Pero pronto aquel idílico paisaje se apartaba de su mente para dar paso a otro más dulce pero más doloroso, estaba ensimismado en sus pensamientos cuando una voz dulce y cariñosa le susurró al oído, mientras una mano acariciaba su espalda: «Cariño, ¿te animas a bajar por el sendero hasta la orilla del río?».
El sendero era angosto, empinado y con mucho matorral, que le arañaba y le podía hacer perder el equilibrio. Pero allí iban los dos enamorados cogidos de la mano hasta descender los más de doscientos metros de bajada, solo para contemplar de cerca las grises aguas del río. Sentados en el borde pasaban las horas, aislados del mundo, viviendo su amor como colegiales en su primera cita y sin que la diferencia de edad, veintidós años, fuese inconveniente alguno. Los dos se sentían jóvenes y mayores, el mundo parecía detenerse y ellos solo vivían para ellos mismos. El cielo siempre era azul y el clima cálido, todo era maravilloso y se sentían capaces de volar.
Estaba tan absorto en sus pensamientos que no escuchó la voz que le decía «dobriy den», (buenas tardes), hasta que una mano se posó en su hombro y repitió «dobriy den». Aquella voz le llevó a la triste realidad de su soledad. El sueño se desvaneció, pero lo había retrotraído al pasado.
Habían pasado veintinueve años.
CAPÍTULO II
El colapso y posterior desmembramiento de la URSS en 1991 había despertado una voracidad tremenda en todas la naciones europeas ante un mercado de más de 148 millones de habitantes sedientos de disfrutar de las comodidades de la sociedades occidentales, una sociedad carente de lo más elemental como son los alimentos, los medicamentos y los accesorios de higiene personal; los anaqueles de los supermercados estaban vacíos, la muchedumbre deambulaba por las calles con una bolsa de redecilla, a la que llamaban la bolsa del por si acaso; por si acaso encuentro pan, o cebollas o patatas, o lo que fuera para poder cocinar y comer algo. De los bancos de los jardines y plazas de las ciudades solo quedaba el armazón de hierro, la madera de los asientos y respaldos había desaparecido, unos decían que, para hacer muebles, otros que para hacer fuego. La pobreza se vislumbra por todas partes.

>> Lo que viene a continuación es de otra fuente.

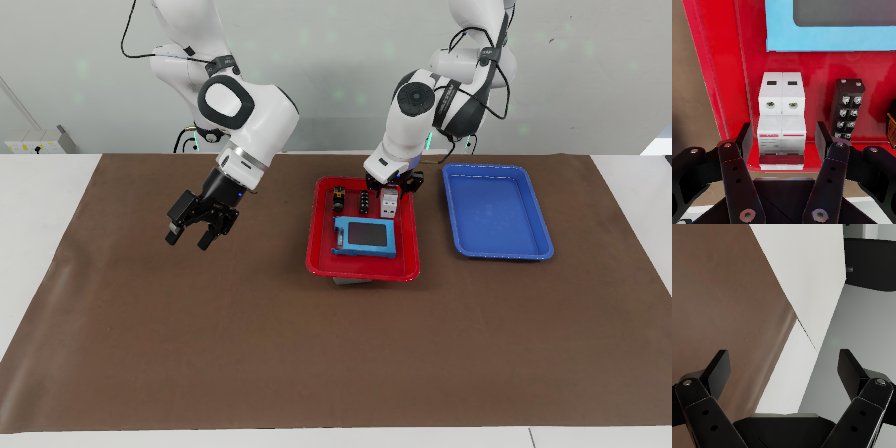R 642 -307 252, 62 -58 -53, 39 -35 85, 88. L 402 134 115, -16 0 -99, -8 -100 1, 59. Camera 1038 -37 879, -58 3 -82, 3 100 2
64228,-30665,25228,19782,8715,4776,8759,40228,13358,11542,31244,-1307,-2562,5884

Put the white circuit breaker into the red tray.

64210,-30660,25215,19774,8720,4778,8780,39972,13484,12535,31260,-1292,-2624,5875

El Gobierno de la Unión Soviética que había llevado, con su catastrófica y alocada carrera armamentista, a la URSS primero a la ruina y luego a su implosión interna, había desaparecido. El borrachín Yeltsin, como buen populista, se había hecho con el poder en Rusia y había declarado su independencia.
Ante los países occidentales se abría un mercado potencial ilimitado, no solo en cuanto a ventas, sino también en cuanto a inversiones o adquisiciones de los muchos recursos naturales de que dispone el país. No en balde, Rusia tiene las mayores reservas de recursos energéticos y minerales del mundo.
Y España no iba a ser menos.
Una empresa española productora de productos plásticos había conseguido colocar al Gobierno de la Republica de Bashkortostán una planta de producción de linóleum, por la intermediación de un español (niño de la guerra), que había ostentado algunos puestos importantes en el ministerio de energía; la planta estaba obsoleta, de hecho, había sido desmontada y abandonada en una localidad del País Vasco cuando en 1983 se produjo una terrible inundación que anegó muchas plantas industriales y su maquinaria quedó inservible. Para su montaje en Rusia se seleccionó un equipo de tres ingenieros de la planta y un ingeniero de una empresa de ingeniería que haría la labor de coordinación.
El vuelo que hacía la ruta Madrid-Moscú-Tokio era operado por Iberia y la JAL (la línea aérea japonesa) y estaba totalmente ocupado, de hecho, había que reservar plazas con bastante antelación.
Y allí, entre los cientos de pasajeros se encontraba Eloy González, el ingeniero que coordinaría el montaje de la planta, unas filas más atrás se encontraban sus tres compañeros provenientes de la fábrica de productos plásticos, es decir, los técnicos.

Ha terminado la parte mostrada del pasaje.